For what it’s worth, our alpha playtest with Kit, Austin, Eric D. and Myself went amazingly well. It’s pretty exciting to see an alpha that runs so smoothly on the first go. (We must be learning something!)

  1. Jeremy Keller is also making a cybernoir game called TechNoir. Our Google doc says we’ve been working on Piece of Work since the end of January. In any case, the timing is awkward but I recommend people check out his game. It has a very distinct feel. []

4 responses to “Transparency in Design”

  1. In regards to the film beat issue and is this the same conflict. It depends on how much narrative agency the players are given.

    While a “but… while shooting at me the gunman exposes himself so my Chromed out buddy can get to him” easily continues that conflict. The situation you describe may be a bit more iffy.

    Perhaps to take a page from your coin trick narrative, as well as Con-game movies such as The Sting the usage of  “flashback or cut-scene” oriented narrative to fictionally position your Face chatting up said d-base engineer to get into his cubicle or home office. In effect you are establishing off stage cooperative  action to keep the conflict moving. Then said Face engenders a distraction to allow the Face to open said virus laden e-mail upon receipt of a text from the hacker.    I could see allowing for this kind of narrative “But…” could allow for some truly interesting teammate setups.

    1. Yeah, it’s challenging, because we want to keep the dangers of combat but toss initiative and combat turns and such.

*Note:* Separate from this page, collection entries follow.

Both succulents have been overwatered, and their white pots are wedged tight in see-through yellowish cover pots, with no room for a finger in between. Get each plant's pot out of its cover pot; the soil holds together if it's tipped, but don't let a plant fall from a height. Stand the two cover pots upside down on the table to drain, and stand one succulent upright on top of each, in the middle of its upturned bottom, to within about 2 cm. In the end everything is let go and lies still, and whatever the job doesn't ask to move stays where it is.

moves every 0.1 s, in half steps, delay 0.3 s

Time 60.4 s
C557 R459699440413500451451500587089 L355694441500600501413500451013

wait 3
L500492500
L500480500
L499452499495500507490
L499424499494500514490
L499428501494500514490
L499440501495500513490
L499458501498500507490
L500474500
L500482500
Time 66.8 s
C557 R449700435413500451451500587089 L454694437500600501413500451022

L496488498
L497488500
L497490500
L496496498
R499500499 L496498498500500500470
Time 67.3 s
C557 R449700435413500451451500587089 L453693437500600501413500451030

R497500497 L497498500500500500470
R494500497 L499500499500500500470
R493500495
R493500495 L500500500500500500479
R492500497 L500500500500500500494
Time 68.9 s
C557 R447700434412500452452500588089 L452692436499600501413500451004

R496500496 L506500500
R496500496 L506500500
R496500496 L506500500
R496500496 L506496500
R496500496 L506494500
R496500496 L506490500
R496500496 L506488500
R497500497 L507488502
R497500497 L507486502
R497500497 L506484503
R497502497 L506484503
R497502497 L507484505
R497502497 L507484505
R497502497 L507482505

      I love flashback scenes. But they feel too large scope for what we’re trying to accomplish, which is specifically to have a series of small conflicts that dovetail into each other. If you will, a task-resolution gamer’s conflict system.

      I do like the idea that how interruptible the conflict is can determine whether it’s the same conflict – if it’s possible another issue that’s completely unrelated might come up before the conflict is continued, then you’ve essentially ended the conflict at hand.

  2. I like the idea of the film beat divider and Eric’s comment as well, but I might divide the conflicts in terms of player agency.  As in, any action that is handled by the acting player and a simple die-roll is the same conflict.  So, getting the Face involved is a separate conflict not because of a change in scene or goal, but because while the acting player might set up the meeting, and a die roll might determine if the database engineer shows up, for the meeting to result in actually gaining access to the system is going to depend on the interaction between the Face and the engineer, neither of whom are the acting player, which is potentially too complicated to resolve by die-roll.

    1. Basing it on player agency works except in combat, which is, I admit, a whole ball of issues.

      After having played it once, I can say I really enjoy watching players continue each others conflicts. But as you suggest, complexity also plays a role in whether something is really part of the same conflict. How much, versus interruptibility or stakes, I don’t know.